Итак, не отклоняясь в сторону, не важно идет ли речь о непосредственности или опосредовании, сохраняется или нет свобода в содержательном аспекте, главное - понятийная фиксация различия и соотношения двух четко сформулированных позиций. Я утверждаю, что в рамках представленных формулировок - эти две позиции различены только формально, а содержательно (т.е. в смысле значения) они тождественны. То же самое со стороны сознания - одно и то же сознание в разных позициях относится к одному и тому же значению. Акцентировано ли оно на проживании значения или деятельности означивания - совершенно несущественно для самого значения.
Действительность вне значения, конечно, не допустима в рамках сформулированной эстетики. Для меня это ясно с самого начала. Другое дело, что сам И.Д., если внимательно анализировать его тексты, допускает контрабандно некоторую действительность вне значения как некое бытие до того, как ему придали значение. Этому также служит признание значения в качестве некой условности, что, конечно, непозволительная роскошь для того, кто считает, что «вижу, значит увидел» или, иначе говоря, не допускает существование неозначенной действительности. Очевидно, «условность» подразумевает наличие «подлинности» как бы ее не понимать. И дело здесь не в игре словами. У И.Д. значение придает миру сознание и, следовательно, в смысле происхождения оно не реально, а именно условно.
8. Продолжение темы со стороны Данилова Игоря
Самосознание. Ночь заключает свое небытие в самой себе. Если ночь – бытие. День – небытие.
На улице ночь, но где-то рядом стоит день. Он прячется за ночью. Он живет в тени ее определенности, более того, он сам является ее определенностью. Ясно, что день как небытие никогда не наступит. Придет день и он будет тем, что единственное, что есть. Настанет час ночи прятаться в тени дня.
Так же самосознание. Человек является кем-то, например, математиком. Он лучше, чем кто- либо решает дифференциальные уравнения. Умеющий решать, умеет и ошибаться – определение профессионала: знать самые распространенные ошибки в своей области и уметь их избегать. Врач, умеющий лечить, умеет и убивать. Смерть прячется в тени умеющего возвращать здоровье.
Я называю состояния самосознания устойчивые в себе – субстанциональными. Для врача естественно лечить. Для математика – не ошибаться. Напротив, состояния, в которых врач убивает, а математик совершает намеренные и грубые ошибки, я называю несубстанциональными. Субстанциональные состояния несут свое бытие в самом себе. Напротив, несубстанциональные состояния заимствуют свое бытие у субстанциональных.

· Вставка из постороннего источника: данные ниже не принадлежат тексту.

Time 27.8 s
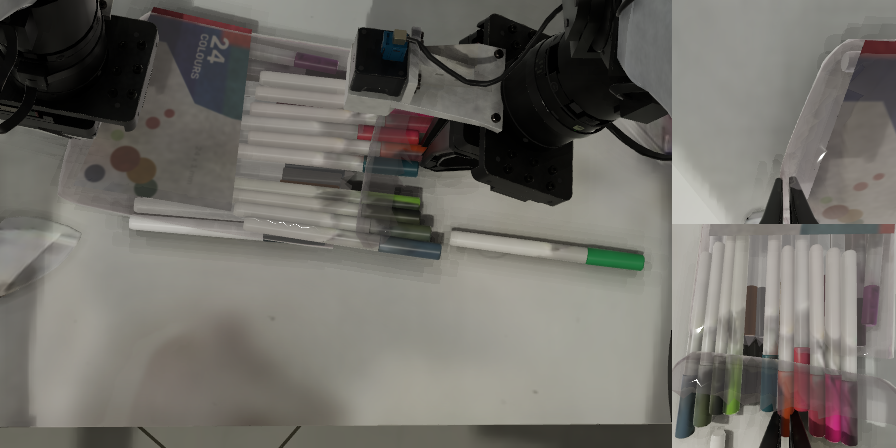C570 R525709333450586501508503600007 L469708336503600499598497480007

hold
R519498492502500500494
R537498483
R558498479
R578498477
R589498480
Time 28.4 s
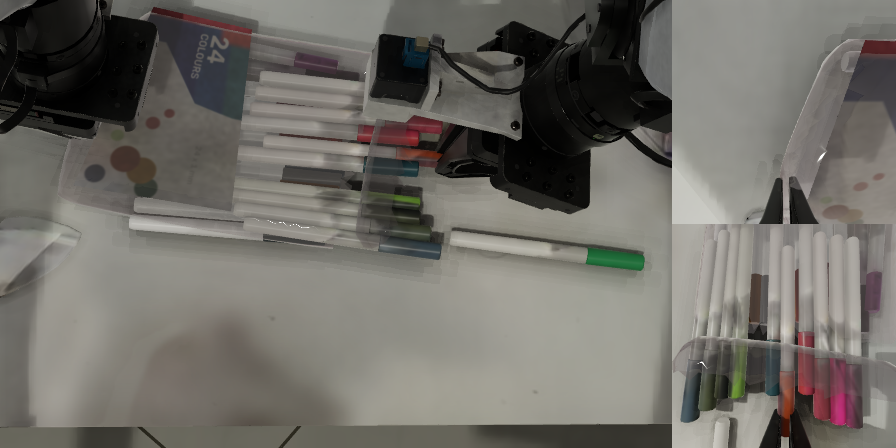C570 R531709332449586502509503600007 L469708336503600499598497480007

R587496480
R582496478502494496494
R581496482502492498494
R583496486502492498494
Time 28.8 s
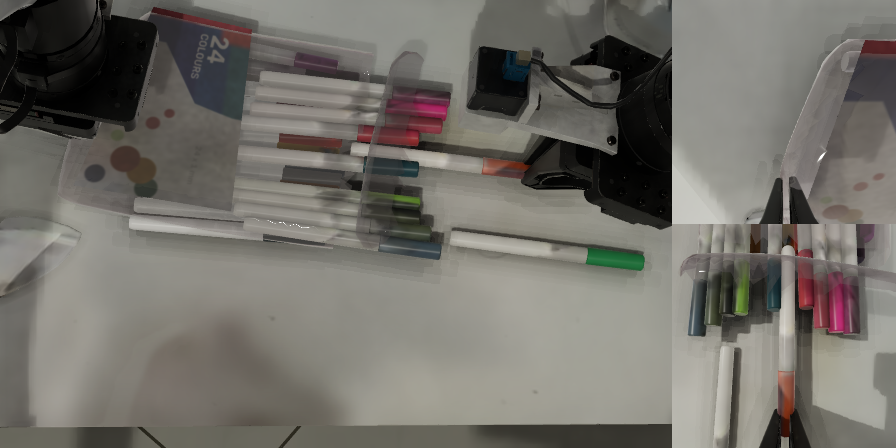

Различия этих двух классов состояний чисто формально и не зависит от их конкретной определенности. Есть люди и боги, для которых убивать естественно. Язык наш различает убийц и профессию киллера. Бога, для которого естественно убивать, мы зовём Иеговой.
Для «убивца» убивать, значит оказаться в несубстанциональном состоянии сознания. Напротив, для «киллера» сеять смерть в строгом и заранее определенном отношении – значит оказаться в состоянии субстанциональном.

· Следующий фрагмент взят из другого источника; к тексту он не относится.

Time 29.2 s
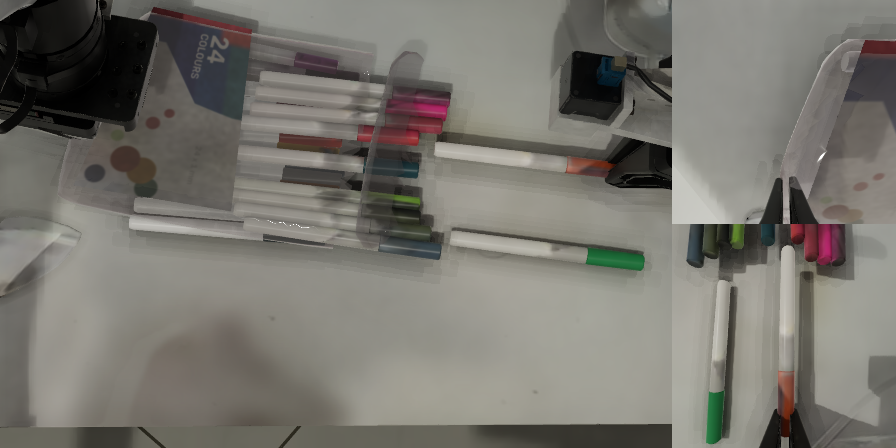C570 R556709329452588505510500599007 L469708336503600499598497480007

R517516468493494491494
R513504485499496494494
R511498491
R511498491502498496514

Сознание несет ответственность за существование небытия. Бог сотворил человека подобным себе.
Определенность самосознания не есть некая определенность, которую можно созерцать и описывать. Психология почти невозможна. Самосознание существует только тем способом, что воспроизводит самое себя. Математик обречен всегда решать уравнения. Врач – лечить. Только в деятельности воспроизводства себя как формы сознание существует как самосознание.
О самосознании никогда нельзя сказать, что оно есть, но самосознание действует в качестве некой определенности. В этом тезисе мы получаем оправдание множественности сознаний.
9. Моя ответ:
Согласно знаменитому тезису Сартра "бытие сознания предшествует его сущности". Это означает, прежде всего, что сознание не имеет характеристики быть чем-то определенным, например, математиком, а может. Иначе говоря, сознание есть бытие возможности быть кем угодно.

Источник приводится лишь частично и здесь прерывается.